当時、ザルメイ・ハリルザドは、ウォルフォウィッツの下で国防省の政策計画次官補として働いており、そこで彼は、シカゴ大学でのハリルザドの博士号教授、ランド研究所のネオコン主義の「名付け親」アルフレッド・ウォールステッターを含め、ウォルフォウィッツや外部コンサルタントと働き、新たな教義を立案する課題を与えられていた。ウォルフォウィッツも、ウールステッター下、シカゴ大学で学んだことがあった。この集団は、いわゆるネオコン・タカ派の核になった。ハリルザドは、かつてチェイニーが個人的に、ハリルザドに「君は世界における我々の役割について、新たな理論的根拠を発見した。」と言って、若いアフガニスタン人が果たした戦略文書への貢献を評価したとされている。その「発見」は世界における、アメリカの役割を悲惨な形で変えることになった。
大いに物議をかもしたハリルザドの政策提案は、後にブッシュ・ホワイトハウスが発表した文書から削除されていたが、ブッシュ・ジュニア下で、「予防戦争」としても知られるが、ブッシュ教義として、10年後に再び現れ、アメリカのアフガニスタン侵略や、後にイラク侵略を正当化するために使われた。
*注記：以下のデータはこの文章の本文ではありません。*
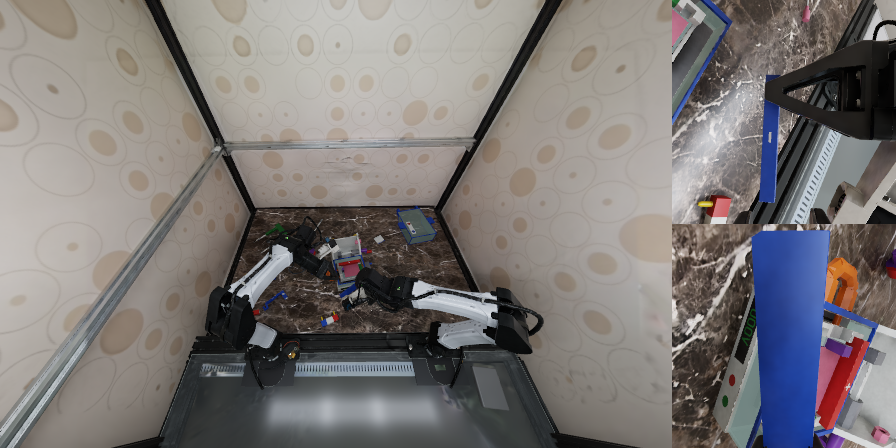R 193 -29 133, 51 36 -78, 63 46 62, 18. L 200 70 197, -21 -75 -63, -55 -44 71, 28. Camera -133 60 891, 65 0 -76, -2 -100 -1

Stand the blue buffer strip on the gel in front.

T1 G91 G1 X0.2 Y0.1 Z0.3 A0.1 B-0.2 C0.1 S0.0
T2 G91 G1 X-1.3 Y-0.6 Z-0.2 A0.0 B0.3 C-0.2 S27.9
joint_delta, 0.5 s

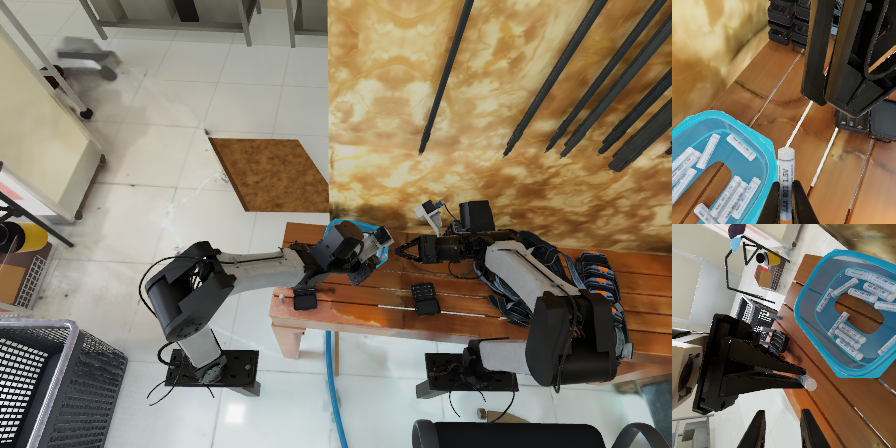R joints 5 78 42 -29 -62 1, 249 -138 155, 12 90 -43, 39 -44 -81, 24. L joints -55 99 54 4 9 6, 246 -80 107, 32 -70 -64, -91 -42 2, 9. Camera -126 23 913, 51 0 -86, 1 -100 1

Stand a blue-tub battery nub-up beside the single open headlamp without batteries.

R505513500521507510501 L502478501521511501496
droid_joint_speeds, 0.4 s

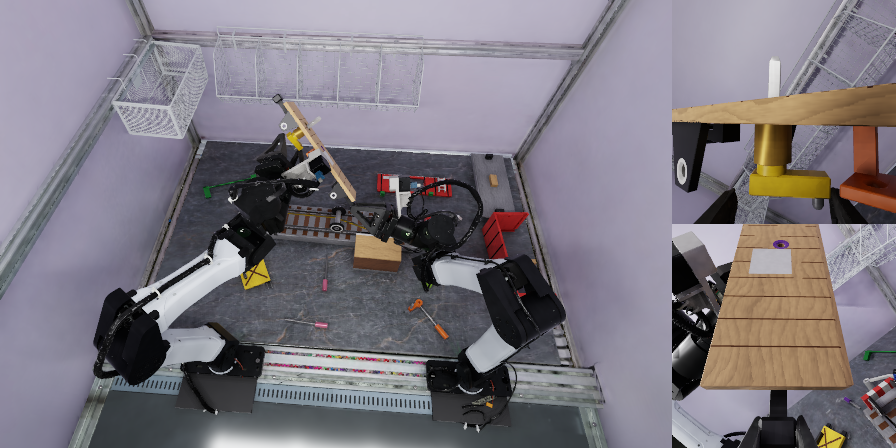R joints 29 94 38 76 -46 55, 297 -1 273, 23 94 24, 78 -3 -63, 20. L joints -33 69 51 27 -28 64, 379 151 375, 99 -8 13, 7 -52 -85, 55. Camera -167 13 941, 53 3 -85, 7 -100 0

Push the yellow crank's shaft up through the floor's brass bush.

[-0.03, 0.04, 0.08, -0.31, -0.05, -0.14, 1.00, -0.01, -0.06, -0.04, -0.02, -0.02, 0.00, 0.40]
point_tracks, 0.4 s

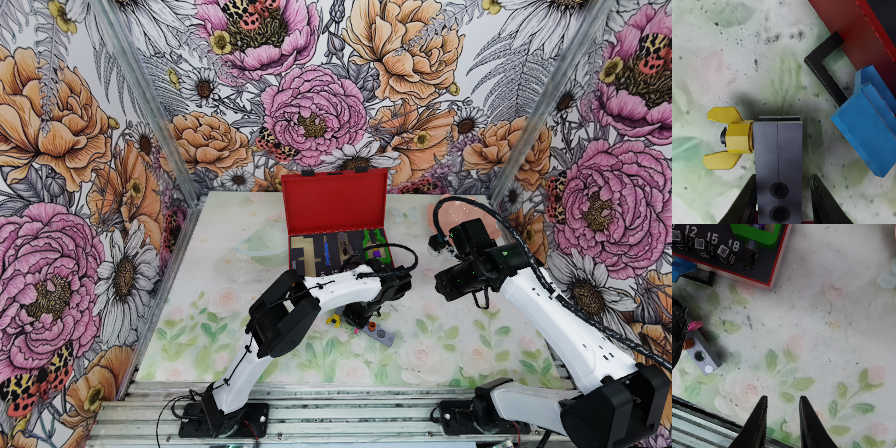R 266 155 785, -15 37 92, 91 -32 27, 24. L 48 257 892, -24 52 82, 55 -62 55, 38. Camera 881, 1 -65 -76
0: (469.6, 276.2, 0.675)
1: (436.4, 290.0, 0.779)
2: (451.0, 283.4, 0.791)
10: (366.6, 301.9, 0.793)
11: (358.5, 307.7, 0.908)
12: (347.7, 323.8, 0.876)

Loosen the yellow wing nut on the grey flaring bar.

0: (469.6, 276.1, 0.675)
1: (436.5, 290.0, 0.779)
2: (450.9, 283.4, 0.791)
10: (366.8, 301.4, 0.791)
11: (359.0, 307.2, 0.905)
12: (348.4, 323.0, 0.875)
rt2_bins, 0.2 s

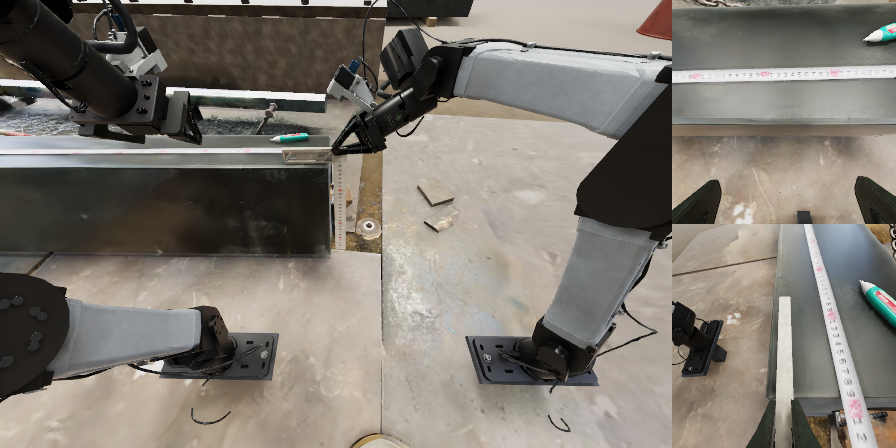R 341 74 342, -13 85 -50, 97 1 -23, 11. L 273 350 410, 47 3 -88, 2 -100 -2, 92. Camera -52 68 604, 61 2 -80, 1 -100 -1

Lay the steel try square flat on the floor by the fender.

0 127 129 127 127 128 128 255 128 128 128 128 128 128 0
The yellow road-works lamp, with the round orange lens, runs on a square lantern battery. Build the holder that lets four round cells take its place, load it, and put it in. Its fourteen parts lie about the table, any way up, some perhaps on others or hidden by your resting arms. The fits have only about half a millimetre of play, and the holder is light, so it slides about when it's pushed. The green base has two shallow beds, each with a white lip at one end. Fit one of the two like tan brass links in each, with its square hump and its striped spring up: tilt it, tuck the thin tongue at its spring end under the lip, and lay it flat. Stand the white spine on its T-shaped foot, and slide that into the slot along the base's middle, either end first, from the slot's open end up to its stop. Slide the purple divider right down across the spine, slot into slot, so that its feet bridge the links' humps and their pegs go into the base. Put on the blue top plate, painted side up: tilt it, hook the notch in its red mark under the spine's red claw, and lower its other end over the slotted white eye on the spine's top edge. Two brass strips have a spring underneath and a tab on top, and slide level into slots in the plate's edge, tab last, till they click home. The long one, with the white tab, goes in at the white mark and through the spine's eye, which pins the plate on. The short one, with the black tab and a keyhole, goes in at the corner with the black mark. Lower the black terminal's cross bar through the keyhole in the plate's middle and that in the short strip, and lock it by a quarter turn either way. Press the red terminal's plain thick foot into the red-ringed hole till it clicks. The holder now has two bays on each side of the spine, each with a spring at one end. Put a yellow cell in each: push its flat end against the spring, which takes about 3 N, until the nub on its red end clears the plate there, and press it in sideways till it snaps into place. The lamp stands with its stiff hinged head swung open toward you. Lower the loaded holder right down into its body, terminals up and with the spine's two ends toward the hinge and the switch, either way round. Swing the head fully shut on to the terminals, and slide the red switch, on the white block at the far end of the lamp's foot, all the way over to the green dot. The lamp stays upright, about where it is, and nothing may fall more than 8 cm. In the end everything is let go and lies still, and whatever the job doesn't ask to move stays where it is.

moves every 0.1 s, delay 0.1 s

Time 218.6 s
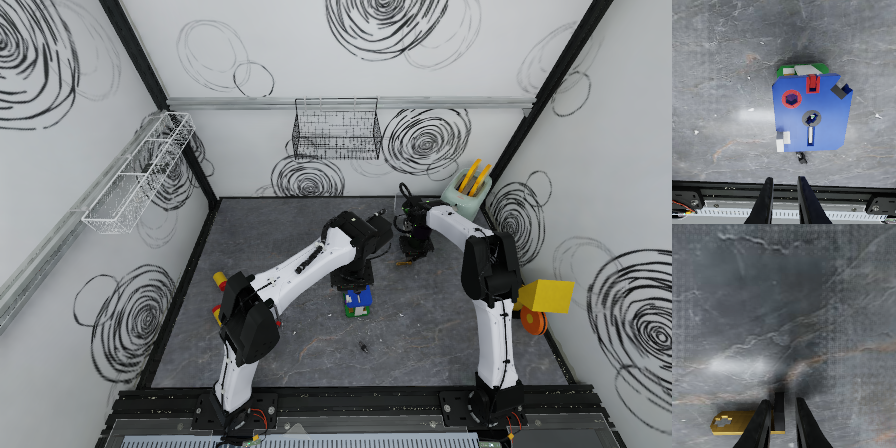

副大統領がディック・チェイニーだった、息子ブッシュは、アフガニスタン人補佐官、ザルメイ・ハリルザドに促されて、アフガニスタンのタリバン政権による保護下で、911攻撃の構築者と名指された人物オサマ・ビンラディンが隠れているのだから、タリバンを罰しなければならないという口実を使って、2001年10月、アフガニスタン侵略を始めた。2001年5月、911の約4カ月前、ブッシュの国家安全保障担当補佐官コンドリーザ・ライスは、ハリルザドを「南西アジア・近東・北アフリカ担当大統領特別補佐官」に指名していた。「他の地域問題」が大きくなるはずだったのだ。
ハリルザドは、国防省のブッシュ-チェイニー政権移行作業チームを率いた。20年前、彼の影響力は巨大だったが、世間の目からは、ほとんど隠されていた。ハリルザドの前の上司ウォルフォウィッツは、息子ブッシュの国防省で、ナンバー2で、ハリルザドの前のコンサルテーションの顧客ドン・ラムズフェルドは国防長官だった。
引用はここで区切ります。